Department of Pharmacology, Gyeongsang National University School of Medicine, Jinju, Korea.
J Neurosci Res. 2012 Aug;90(8):1646-53. doi: 10.1002/jnr.23053. Epub 2012 Mar 31.
Glutamate-induced neurotoxicity has been implicated in the pathogenesis of neurodegenerative disorders; however, little is known about the cellular events that underlie neurotoxicity or how to impede these events. This study demonstrates that peroxisome proliferator-activated receptor (PPAR)-δ regulates glutamate-induced neurotoxicity in HT22 mouse hippocampal cells. Activation of PPARδ by GW501516, a specific ligand, significantly inhibited glutamate-induced cell death and reactive oxygen species (ROS) production in HT22 cells. The siRNA-mediated knockdown of PPARδ abrogated the effects of GW501516 in neuronal toxicity and ROS production induced by glutamate. In addition, ligand-activated PPARδ reduced the glutamate-induced level of intracellular calcium ions (Ca(2+)) by modulating the influx of Ca(2+) from the extracellular space. Similarly, glutamate-induced cell death and intracellular Ca(2+) levels were attenuated in the presence of LY83583, an inhibitor of soluble guanylyl cyclase. Taken together, these results suggest that PPARδ plays an important role in glutamate-induced neurotoxicity by modulating oxidative stress and Ca(2+) influx.

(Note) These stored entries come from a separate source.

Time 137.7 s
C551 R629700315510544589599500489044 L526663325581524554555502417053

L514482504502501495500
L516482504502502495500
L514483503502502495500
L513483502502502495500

谷氨酸诱导的神经毒性与神经退行性疾病的发病机制有关;然而,对于导致神经毒性的细胞事件以及如何阻止这些事件知之甚少。本研究表明过氧化物酶体增殖物激活受体 (PPAR)-δ 调节 HT22 小鼠海马细胞中的谷氨酸诱导的神经毒性。特异性配体 GW501516 激活 PPARδ 可显著抑制 HT22 细胞中谷氨酸诱导的细胞死亡和活性氧 (ROS) 产生。siRNA 介导的 PPARδ 敲低消除了 GW501516 在谷氨酸诱导的神经元毒性和 ROS 产生中的作用。此外,配体激活的 PPARδ 通过调节细胞外 Ca(2+) 内流来降低谷氨酸诱导的细胞内钙离子 (Ca(2+)) 水平。同样,在存在可溶性鸟苷酸环化酶抑制剂 LY83583 的情况下,谷氨酸诱导的细胞死亡和细胞内 Ca(2+) 水平降低。综上所述,这些结果表明 PPARδ 通过调节氧化应激和 Ca(2+) 内流在谷氨酸诱导的神经毒性中发挥重要作用。